FedProc: Prototypical Contrastive Federated Learning on Non-IID data
This addresses the challenge of efficient collaborative learning for clients with non-IID data in federated learning, representing an incremental improvement.
The paper tackles the problem of training deep learning models on non-IID data in federated learning by proposing FedProc, a framework that uses prototypes as global knowledge to correct local training, resulting in accuracy improvements of 1.6% to 7.9% compared to state-of-the-art methods.

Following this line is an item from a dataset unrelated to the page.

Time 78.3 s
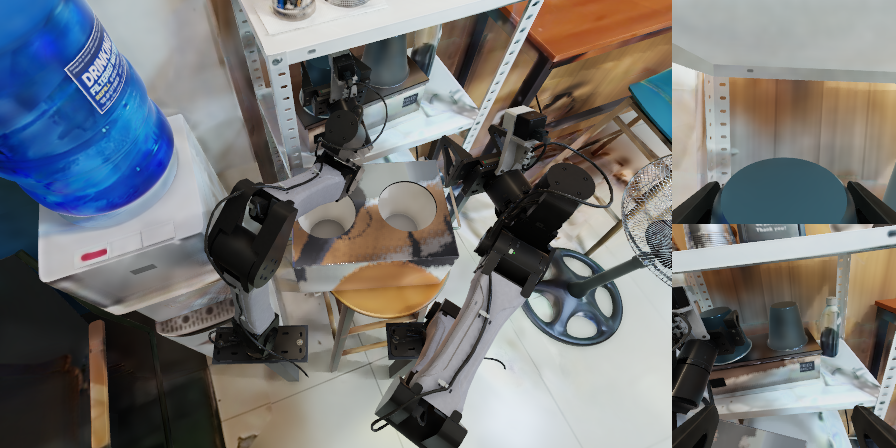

Federated learning allows multiple clients to collaborate to train high-performance deep learning models while keeping the training data locally. However, when the local data of all clients are not independent and identically distributed (i.e., non-IID), it is challenging to implement this form of efficient collaborative learning. Although significant efforts have been dedicated to addressing this challenge, the effect on the image classification task is still not satisfactory. In this paper, we propose FedProc: prototypical contrastive federated learning, which is a simple and effective federated learning framework. The key idea is to utilize the prototypes as global knowledge to correct the local training of each client. We design a local network architecture and a global prototypical contrastive loss to regulate the training of local models, which makes local objectives consistent with the global optima. Eventually, the converged global model obtains a good performance on non-IID data. Experimental results show that, compared to state-of-the-art federated learning methods, FedProc improves the accuracy by $1.6\%\sim7.9\%$ with acceptable computation cost.